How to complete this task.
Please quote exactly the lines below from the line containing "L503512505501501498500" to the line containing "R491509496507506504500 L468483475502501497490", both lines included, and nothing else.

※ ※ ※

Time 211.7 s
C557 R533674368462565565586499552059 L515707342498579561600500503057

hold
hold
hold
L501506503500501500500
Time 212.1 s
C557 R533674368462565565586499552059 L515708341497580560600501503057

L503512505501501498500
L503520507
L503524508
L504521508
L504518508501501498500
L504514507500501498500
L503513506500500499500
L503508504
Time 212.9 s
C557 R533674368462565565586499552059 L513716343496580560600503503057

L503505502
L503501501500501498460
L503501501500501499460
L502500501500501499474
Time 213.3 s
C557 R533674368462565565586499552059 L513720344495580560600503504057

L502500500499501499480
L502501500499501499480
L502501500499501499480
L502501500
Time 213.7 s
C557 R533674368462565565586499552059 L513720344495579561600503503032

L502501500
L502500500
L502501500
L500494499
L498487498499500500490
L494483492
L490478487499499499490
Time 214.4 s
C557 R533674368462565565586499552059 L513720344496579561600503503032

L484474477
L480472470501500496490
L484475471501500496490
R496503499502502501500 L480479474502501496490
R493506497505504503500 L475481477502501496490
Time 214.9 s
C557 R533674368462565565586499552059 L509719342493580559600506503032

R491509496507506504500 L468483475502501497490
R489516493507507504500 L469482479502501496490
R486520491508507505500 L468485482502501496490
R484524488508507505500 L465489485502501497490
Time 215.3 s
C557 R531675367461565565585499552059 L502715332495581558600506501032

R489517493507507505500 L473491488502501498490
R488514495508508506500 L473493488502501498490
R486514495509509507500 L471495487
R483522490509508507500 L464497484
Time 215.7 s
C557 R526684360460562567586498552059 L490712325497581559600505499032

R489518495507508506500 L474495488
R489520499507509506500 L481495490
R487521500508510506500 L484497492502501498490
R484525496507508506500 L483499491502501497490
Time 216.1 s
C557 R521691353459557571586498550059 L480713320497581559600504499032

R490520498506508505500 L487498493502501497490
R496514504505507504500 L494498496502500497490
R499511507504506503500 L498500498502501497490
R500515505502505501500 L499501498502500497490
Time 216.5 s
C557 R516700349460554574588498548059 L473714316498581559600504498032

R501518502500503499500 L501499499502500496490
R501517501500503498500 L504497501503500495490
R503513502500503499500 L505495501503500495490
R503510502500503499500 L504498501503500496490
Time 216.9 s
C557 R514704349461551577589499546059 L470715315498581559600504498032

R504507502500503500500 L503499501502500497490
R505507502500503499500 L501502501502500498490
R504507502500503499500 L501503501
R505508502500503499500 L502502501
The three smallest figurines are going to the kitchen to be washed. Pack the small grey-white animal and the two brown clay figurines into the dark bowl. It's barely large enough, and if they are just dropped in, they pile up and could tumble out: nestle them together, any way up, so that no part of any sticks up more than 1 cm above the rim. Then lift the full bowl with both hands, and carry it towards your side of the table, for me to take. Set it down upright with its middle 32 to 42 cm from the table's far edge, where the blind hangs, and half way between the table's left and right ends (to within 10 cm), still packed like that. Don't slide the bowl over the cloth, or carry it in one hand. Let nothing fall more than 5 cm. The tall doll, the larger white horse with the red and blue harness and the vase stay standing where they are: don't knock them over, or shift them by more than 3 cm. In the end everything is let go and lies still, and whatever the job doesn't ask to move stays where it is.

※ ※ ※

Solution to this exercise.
L503512505501501498500
L503520507
L503524508
L504521508
L504518508501501498500
L504514507500501498500
L503513506500500499500
L503508504
Time 212.9 s
C557 R533674368462565565586499552059 L513716343496580560600503503057

L503505502
L503501501500501498460
L503501501500501499460
L502500501500501499474
Time 213.3 s
C557 R533674368462565565586499552059 L513720344495580560600503504057

L502500500499501499480
L502501500499501499480
L502501500499501499480
L502501500
Time 213.7 s
C557 R533674368462565565586499552059 L513720344495579561600503503032

L502501500
L502500500
L502501500
L500494499
L498487498499500500490
L494483492
L490478487499499499490
Time 214.4 s
C557 R533674368462565565586499552059 L513720344496579561600503503032

L484474477
L480472470501500496490
L484475471501500496490
R496503499502502501500 L480479474502501496490
R493506497505504503500 L475481477502501496490
Time 214.9 s
C557 R533674368462565565586499552059 L509719342493580559600506503032

R491509496507506504500 L468483475502501497490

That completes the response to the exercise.